Hi team, I'm using the docker 0.4.0 image with BigQuery. So far I was able to label and train a model.
I'm facing 2 problem that I cannot seem to solve (Also looked through GH issues and gitbook docs)
- 1.
When running ./scripts/zingg.sh --conf /zingg-0.4.0/config/properties.json --phase exportModel --location /tmp/my_model_export I get a null-pointer error
(null_pointer.txt)
How can I fix this?
2. After I matched the first batch of data, how do I add more data while maintaining the same z_cluster for each entitity. So existing records should keep their assigned z_cluster and new matching records should be assigned the same existing z_cluster . If I have new entries daily and want to run it through matching on a daily basis, I'd like to stitch new records to old z_cluster if they match.

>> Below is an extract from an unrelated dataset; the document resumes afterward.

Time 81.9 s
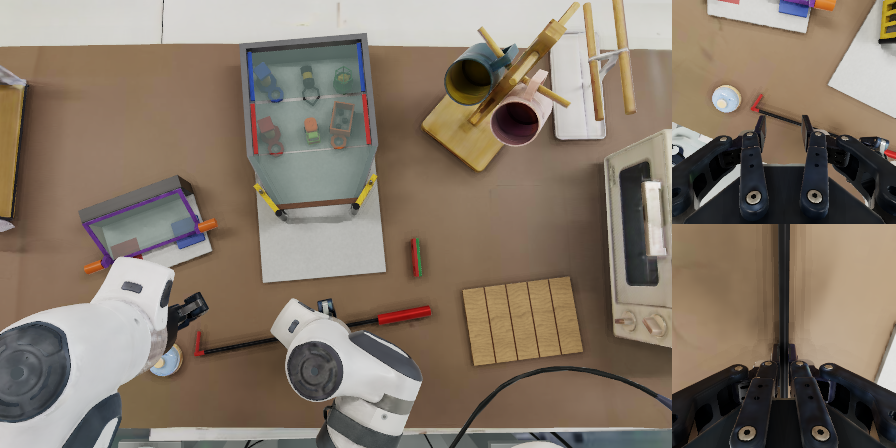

I tried passing a union of matched data and new data as input and added z_cluster and z_isMatch as additional columns to the matched records (and setting it to null for new records):
"fieldDefinition":[
{
"fieldName": "z_cluster",
"dataType": "string",
"fields": "z_cluster",
"matchType": "DONT_USE"
},
{
"fieldName": "z_isMatch",
"dataType": "integer",
"fields": "z_isMatch",
"matchType": "DONT_USE"
},
{
"fieldName": "first_user_data_point",
"dataType": "string",
"fields": "first_user_data_point",
"matchType": "EXACT,NULL_OR_BLANK"
},
{
...
}
]
However, when running this, I get [AMBIGUOUS_REFERENCE] Reference `z_cluster` is ambiguous, could be: [`z_cluster`, `z_cluster`].
(ambiguous_z_cluster.txt)
Thank you for your help!